Depression, Sleep Quality, and Quality of Life Among Patients With Cancer: A Structural Equation Modeling Study With Sleep Quality as a Mediator
Keywords:
Cancer, Depression, Sleep Quality, Quality of Life, Structural Equation Modeling, Mediation, Psycho-oncologyAbstract
Objective: This study aimed to examine the relationship between depression and quality of life among patients with cancer in Indonesia and to determine whether sleep quality mediates this relationship.
Methods and Materials: This cross-sectional correlational study was conducted using a structural equation modeling approach. The participants were 386 adult patients with confirmed cancer diagnoses who were receiving oncology services in Indonesia. Participants were selected through convenience sampling based on inclusion and exclusion criteria.
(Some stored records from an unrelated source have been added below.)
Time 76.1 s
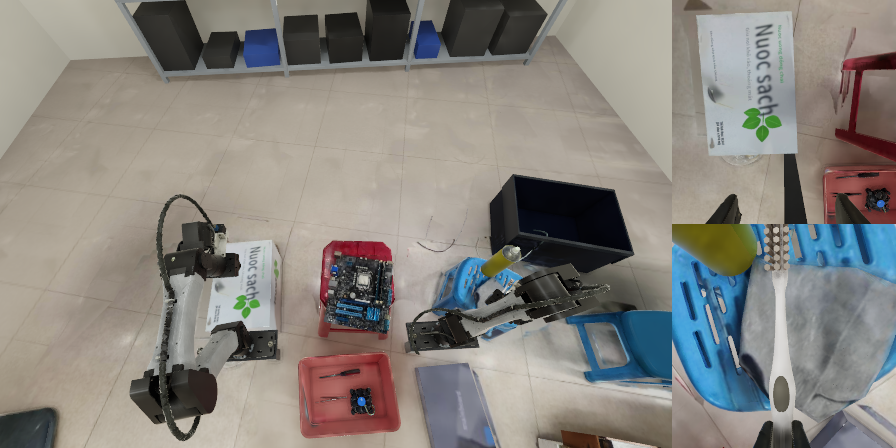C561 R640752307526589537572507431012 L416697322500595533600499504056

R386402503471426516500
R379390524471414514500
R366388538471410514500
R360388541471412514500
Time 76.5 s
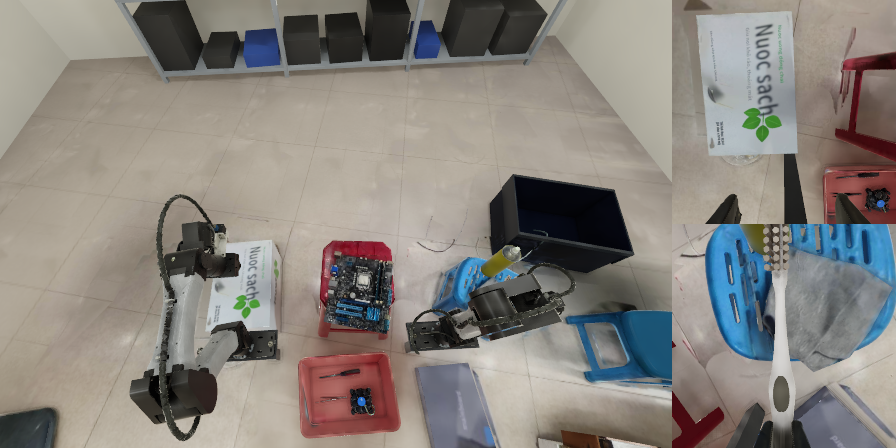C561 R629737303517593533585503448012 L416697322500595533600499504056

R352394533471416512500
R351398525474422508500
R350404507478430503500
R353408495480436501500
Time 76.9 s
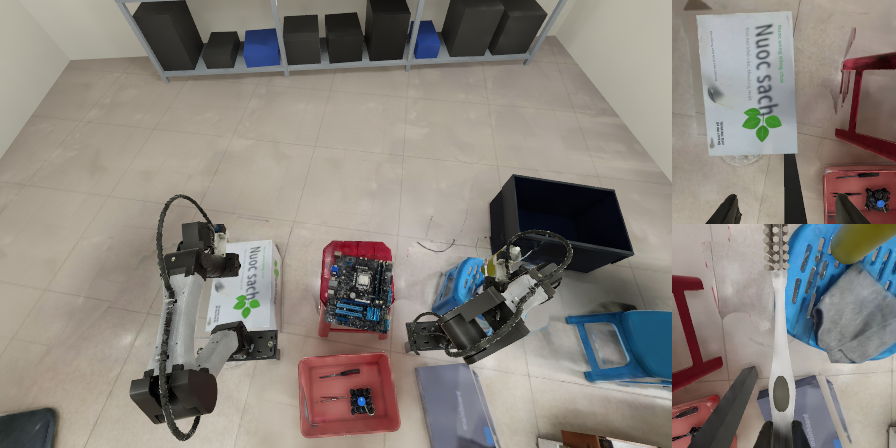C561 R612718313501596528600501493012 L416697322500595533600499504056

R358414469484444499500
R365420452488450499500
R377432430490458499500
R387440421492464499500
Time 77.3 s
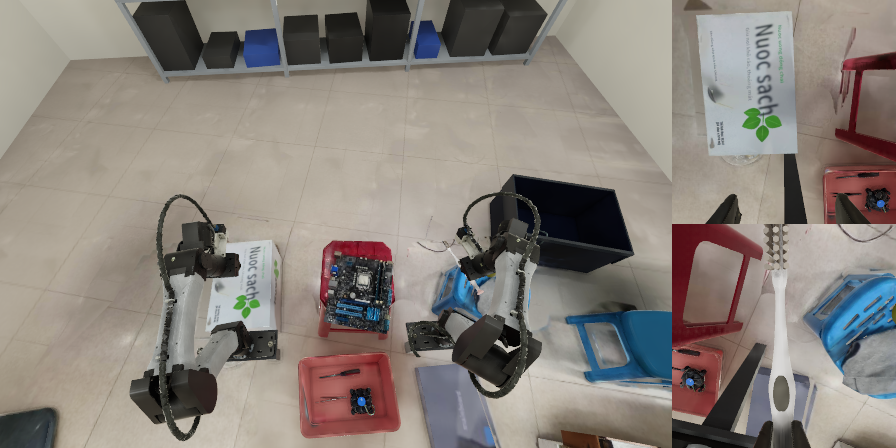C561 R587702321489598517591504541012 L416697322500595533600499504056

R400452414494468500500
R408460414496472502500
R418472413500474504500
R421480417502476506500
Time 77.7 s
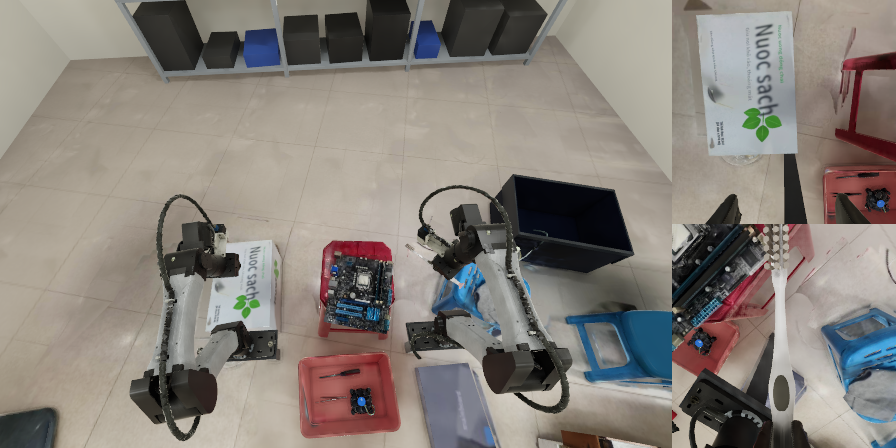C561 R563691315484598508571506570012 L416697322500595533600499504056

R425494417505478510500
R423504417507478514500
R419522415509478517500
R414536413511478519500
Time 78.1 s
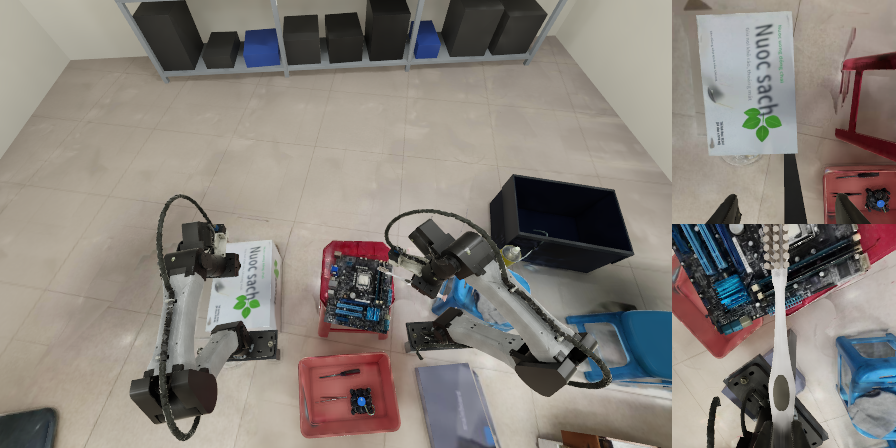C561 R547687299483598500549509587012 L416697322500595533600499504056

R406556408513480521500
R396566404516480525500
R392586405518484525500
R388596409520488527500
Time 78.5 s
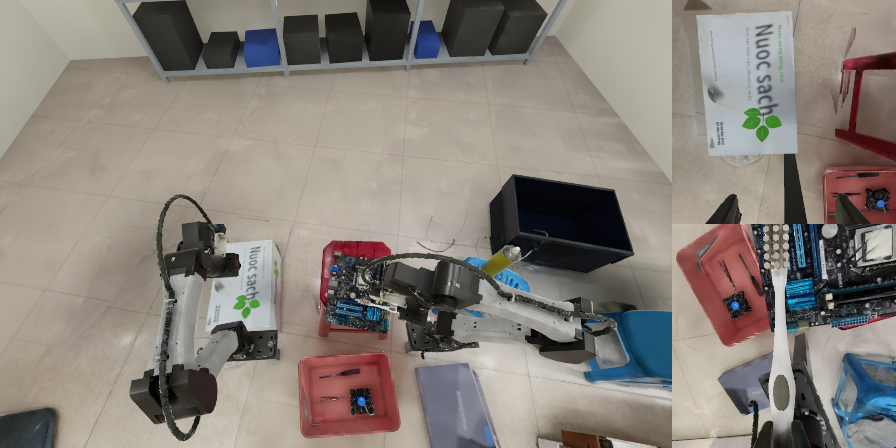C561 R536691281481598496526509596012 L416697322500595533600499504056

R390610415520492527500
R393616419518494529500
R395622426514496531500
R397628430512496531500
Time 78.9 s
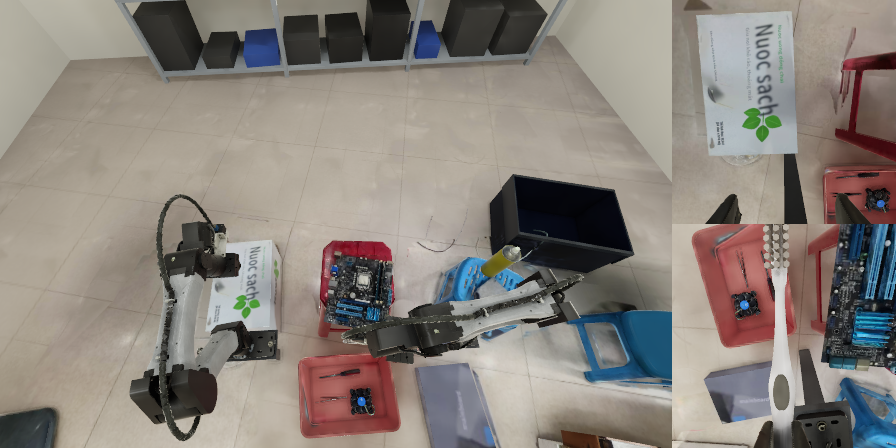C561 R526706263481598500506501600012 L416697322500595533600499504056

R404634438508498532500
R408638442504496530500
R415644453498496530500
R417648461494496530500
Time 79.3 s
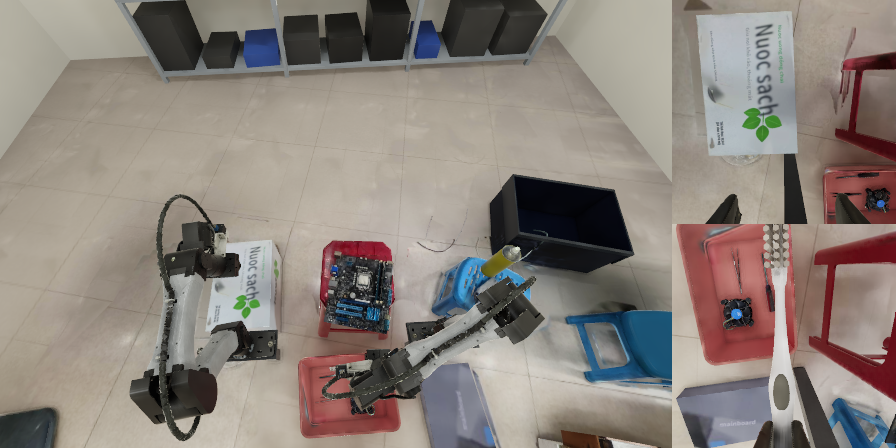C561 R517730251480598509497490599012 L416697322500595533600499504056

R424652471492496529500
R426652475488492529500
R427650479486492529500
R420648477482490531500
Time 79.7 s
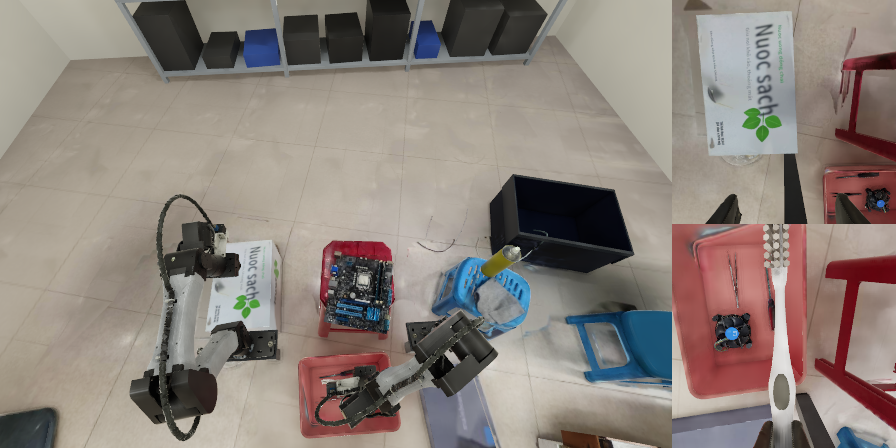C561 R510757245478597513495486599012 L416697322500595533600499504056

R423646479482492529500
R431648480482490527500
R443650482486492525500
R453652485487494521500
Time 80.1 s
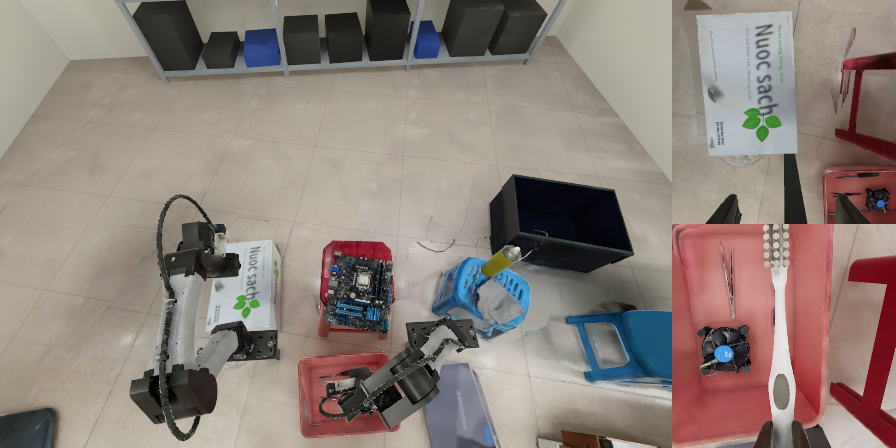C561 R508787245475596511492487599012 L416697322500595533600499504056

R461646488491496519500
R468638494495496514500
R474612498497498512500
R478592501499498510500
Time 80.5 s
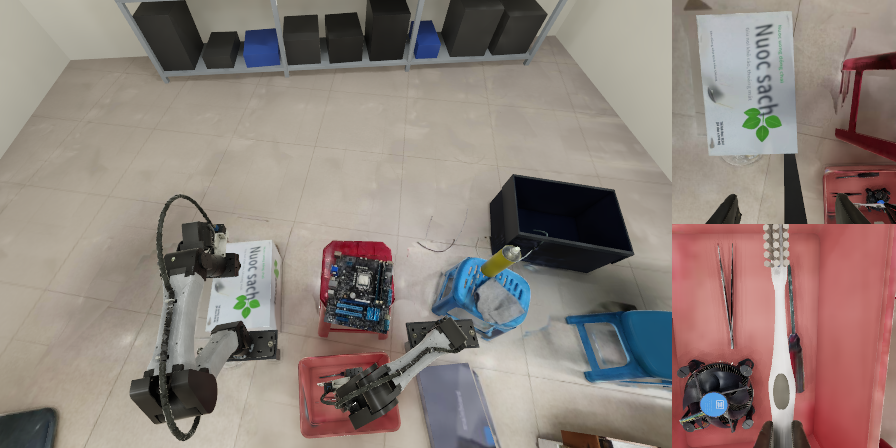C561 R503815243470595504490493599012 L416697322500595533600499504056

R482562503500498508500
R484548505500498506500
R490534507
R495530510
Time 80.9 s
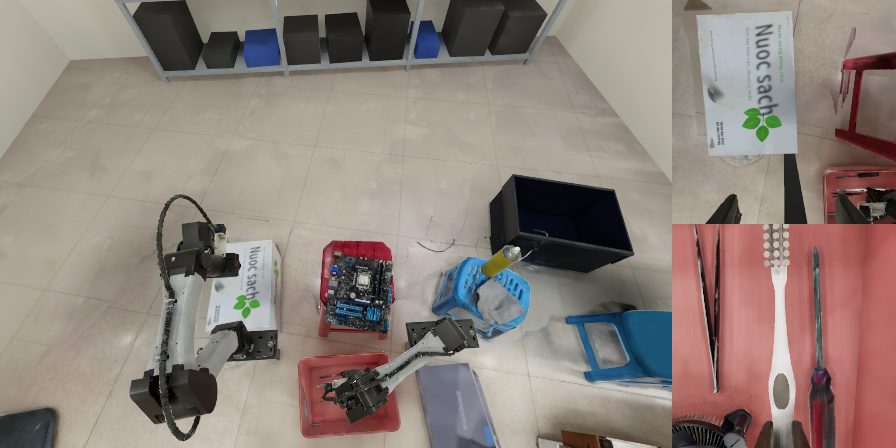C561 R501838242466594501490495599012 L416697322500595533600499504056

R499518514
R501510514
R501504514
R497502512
Depression was assessed using the Patient Health Questionnaire-9, sleep quality was measured using the Pittsburgh Sleep Quality Index, and quality of life was evaluated using the European Organization for Research and Treatment of Cancer Quality of Life Questionnaire Core 30. Data were analyzed using SPSS version 27 and AMOS version 24. Pearson correlation analysis was used to examine bivariate associations among the main variables, and structural equation modeling was applied to test the hypothesized mediation model. The indirect effect of depression on quality of life through sleep quality was examined using bootstrapping with 5,000 resamples and 95% bias-corrected confidence intervals.
Findings: The inferential findings showed that depression was significantly and positively associated with poor sleep quality and significantly and negatively associated with global quality of life. Sleep quality was also significantly and negatively associated with global quality of life. The structural model demonstrated good fit to the data, χ²/df = 2.14, CFI = 0.96, TLI = 0.94, RMSEA = 0.054, and SRMR = 0.041. Depression had a significant positive direct effect on sleep quality (β = 0.61, p < 0.001), sleep quality had a significant negative direct effect on quality of life (β = -0.47, p < 0.001), and depression had a significant negative direct effect on quality of life (β = -0.30, p < 0.001). The indirect effect of depression on quality of life through sleep quality was significant (β = -0.29, p < 0.001), confirming partial mediation.
Conclusion: Sleep quality is therefore an important modifiable mechanism in the relationship between depressive symptoms and quality of life. Integrating depression screening and sleep-focused interventions into oncology care may improve patients’ overall well-being and functioning.